Your body starts breaking down long before you’re ready or expected, despite every warning you heard your whole life.
It's traumatic for many. People start to realize that they actually age in their 30s and turn to weird shit because they don't know how to deal with trauma of aging.
Rampant discrimination against older people, especially women is crazy and something you don't fully notice until you or your peers are affected directly.

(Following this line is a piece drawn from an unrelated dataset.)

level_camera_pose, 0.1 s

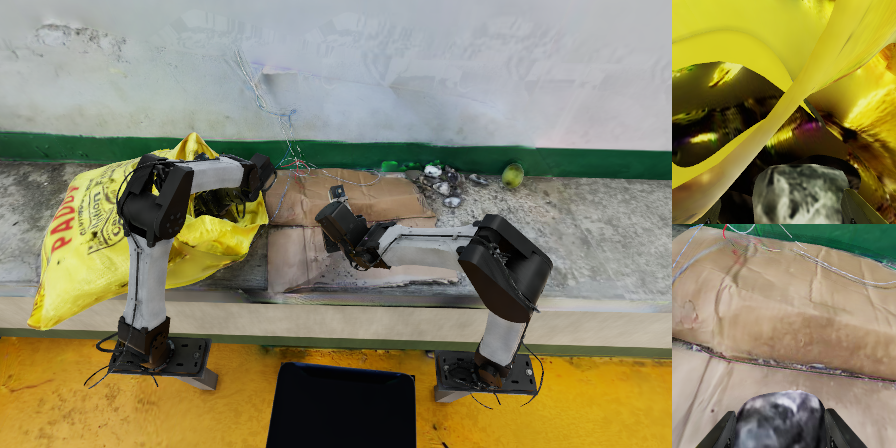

In your mid 30s all the pets you and your friends got as your first pets as “adults” die. That first dog for your first place? Dead. That first cat after college? Dead. They all die in the same ~5 years period so you relive your loss through your friends over and over, and dog save you if those happened to be the pets your children were born with… it’s so hard
RIP Evey, Momo, Bonnie, Otie, Maddoc, Buddy Lee, Twinkie, Blue and Pippen, among so many others, we still miss you 💔
My wife and I have been married for 15 years, our 9th cat is now 2 years old.
We started with my two, and her two. Magic (1), Carmen (2), Max (3), and Paddy (4).
We lost Magic and Carmen (siblings) when they were 15. Then Paddy.
We took in Whisper (5), as a stray, then got Rocket (6) and Keanu (7).
We were forced to downsize and limited to two cats. Our son was attached to Max, and took him. He later died from cancer.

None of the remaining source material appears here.